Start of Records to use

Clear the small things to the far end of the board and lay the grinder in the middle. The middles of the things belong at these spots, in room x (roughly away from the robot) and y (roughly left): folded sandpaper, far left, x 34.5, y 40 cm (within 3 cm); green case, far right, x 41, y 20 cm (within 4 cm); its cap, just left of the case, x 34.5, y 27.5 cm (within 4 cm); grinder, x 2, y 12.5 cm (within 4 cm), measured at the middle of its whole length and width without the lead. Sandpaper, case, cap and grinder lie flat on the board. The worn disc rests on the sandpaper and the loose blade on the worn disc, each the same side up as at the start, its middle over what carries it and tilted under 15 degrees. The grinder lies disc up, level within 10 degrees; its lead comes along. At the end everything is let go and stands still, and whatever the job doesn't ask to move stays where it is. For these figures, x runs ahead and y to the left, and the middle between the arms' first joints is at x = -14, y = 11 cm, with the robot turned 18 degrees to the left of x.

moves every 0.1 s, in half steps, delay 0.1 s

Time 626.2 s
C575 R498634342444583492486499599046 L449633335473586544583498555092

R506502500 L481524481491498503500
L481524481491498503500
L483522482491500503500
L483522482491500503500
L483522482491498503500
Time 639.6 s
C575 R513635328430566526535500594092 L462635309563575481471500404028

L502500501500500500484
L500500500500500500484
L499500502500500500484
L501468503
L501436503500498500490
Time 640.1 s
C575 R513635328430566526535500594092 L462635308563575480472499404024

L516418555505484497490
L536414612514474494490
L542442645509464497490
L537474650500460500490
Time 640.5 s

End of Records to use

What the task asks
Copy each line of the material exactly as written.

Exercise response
Clear the small things to the far end of the board and lay the grinder in the middle. The middles of the things belong at these spots, in room x (roughly away from the robot) and y (roughly left): folded sandpaper, far left, x 34.5, y 40 cm (within 3 cm); green case, far right, x 41, y 20 cm (within 4 cm); its cap, just left of the case, x 34.5, y 27.5 cm (within 4 cm); grinder, x 2, y 12.5 cm (within 4 cm), measured at the middle of its whole length and width without the lead. Sandpaper, case, cap and grinder lie flat on the board. The worn disc rests on the sandpaper and the loose blade on the worn disc, each the same side up as at the start, its middle over what carries it and tilted under 15 degrees. The grinder lies disc up, level within 10 degrees; its lead comes along. At the end everything is let go and stands still, and whatever the job doesn't ask to move stays where it is. For these figures, x runs ahead and y to the left, and the middle between the arms' first joints is at x = -14, y = 11 cm, with the robot turned 18 degrees to the left of x.

moves every 0.1 s, in half steps, delay 0.1 s

Time 626.2 s
C575 R498634342444583492486499599046 L449633335473586544583498555092

R506502500 L481524481491498503500
L481524481491498503500
L483522482491500503500
L483522482491500503500
L483522482491498503500
Time 639.6 s
C575 R513635328430566526535500594092 L462635309563575481471500404028

L502500501500500500484
L500500500500500500484
L499500502500500500484
L501468503
L501436503500498500490
Time 640.1 s
C575 R513635328430566526535500594092 L462635308563575480472499404024

L516418555505484497490
L536414612514474494490
L542442645509464497490
L537474650500460500490
Time 640.5 s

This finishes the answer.